In the aftermath of Yasi, the cleanup is still continuing, and will do for months. We were very lucky that our old roof remained intact, that none of our machinery was damaged, and most importantly none of our horses. However, if we had left the mares and foals in their paddock, this could have been a heart wrenching story; their paddock was full of lovely shady trees (that would have been used for shelter if we had of left them there), but now, there are few trees to be seen standing in their paddock, and broken barb wire fences every 10 – 20 metres! It was not until 2 days after the cyclone that we could finally get around to see the real damage on our property. Devastating. Depressing.
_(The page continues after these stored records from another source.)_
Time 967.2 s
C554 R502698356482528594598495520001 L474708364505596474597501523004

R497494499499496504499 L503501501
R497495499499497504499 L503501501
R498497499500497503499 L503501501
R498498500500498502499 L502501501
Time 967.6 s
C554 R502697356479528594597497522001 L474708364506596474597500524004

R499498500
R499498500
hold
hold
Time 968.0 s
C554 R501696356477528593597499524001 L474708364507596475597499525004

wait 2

The never ending pattern of broken fences, wrecked strainer posts, rails in stockyards and twisted windmills from ancient ghost gum trees and bloodwoods crashing down during the winds is reoccurring throughout the entire property and will take months to fix, with our little crew working from daylight til dark on fences for the first 2 weeks. Just on our meagre 20,000 acres at Grass Hut, we estimate to have 10 – 50% of trees down in various places, and again we have estimated to have 50% damage to at least 100kms of fences and yards. Nearly every windmill damaged, and 8 paddocks of stud cattle totally mixed up amongst themselves and the neighbours like a jar of spilt jelly beans. Just the mustering and processing of all of our cattle is an expensive and daunting task on its own, let alone the onslaught of wreckage to deal with first!
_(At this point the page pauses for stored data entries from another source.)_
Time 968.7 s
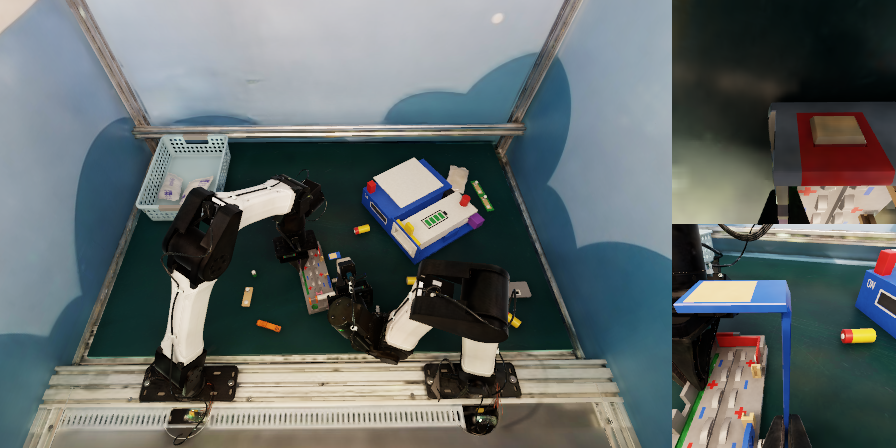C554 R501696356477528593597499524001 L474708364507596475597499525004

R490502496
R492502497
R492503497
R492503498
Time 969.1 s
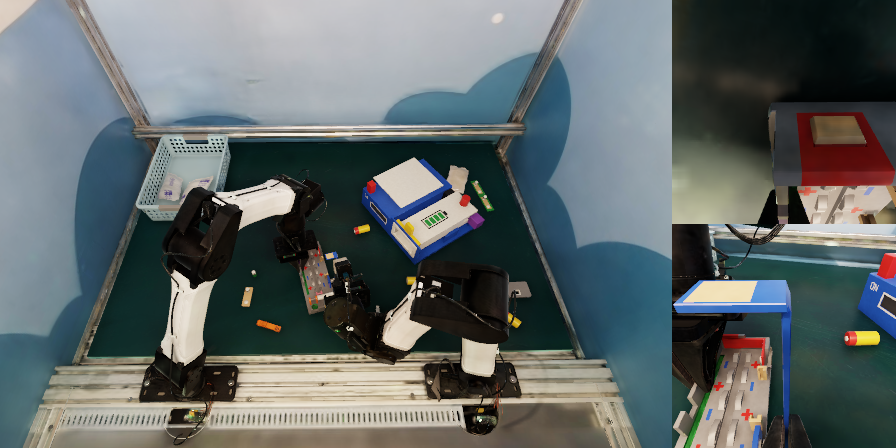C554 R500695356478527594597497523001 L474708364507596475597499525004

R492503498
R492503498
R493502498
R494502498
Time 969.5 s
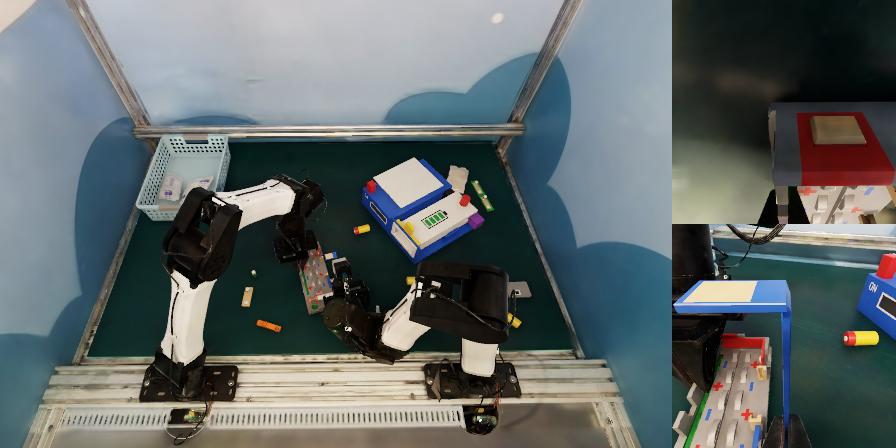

Whilst none of the horses or cattle were killed or severely injured, many of the foals and calves have extreme rain scald, some losing most of the hair on the back, others had temperatures of 39 – 40 degrees from standing in the cold harsh rain and wind for two days. We even have a few foals that have joint infections from bacteria absorbed through their navels in the mud, and mares that have slipped foals from the stress of enduring the cyclone.
Without a doubt, we had plenty of notice from cyclone warnings, and our foresight to work like Trojans and think carefully about putting everything in order around our house, horses and vehicles has saved us hundreds of thousands of dollars worth of damage and many deaths and injuries with livestock.
No doubt, we have come out of this very well compared to many others far worse off than us, and for that we are grateful, but even still we estimate our damages bill to be well over $100,000, and a work load that will now consume our year in efforts to reconstruct. There are properties much larger and with more damaged than us, and there will be many stories just like ours that fall on deaf ears of Government bureaucrats, as it seems ‘they’ think we don’t need any financial assistance because there wouldn’t be much infrastructure on a cattle property, and if our house is OK then so are we! Most of the graziers in this district, like us, apparently are not even eligible for the $1000 each, let alone access to the $25,000 business grants or the possibility of concessional loans. All we can hope for is that even though our plight is not as bad as some, it is still bad enough by normal standards, and definitely worthy of assistance somehow, and hopefully political representatives from this district can persuade the powers to be, to look outside the square, and notice the grazing industry is really hurting too.
Thank you Vicki for sharing your story - we hope that all goes well with the clean up and affected graziers receive the assistance they so badly need.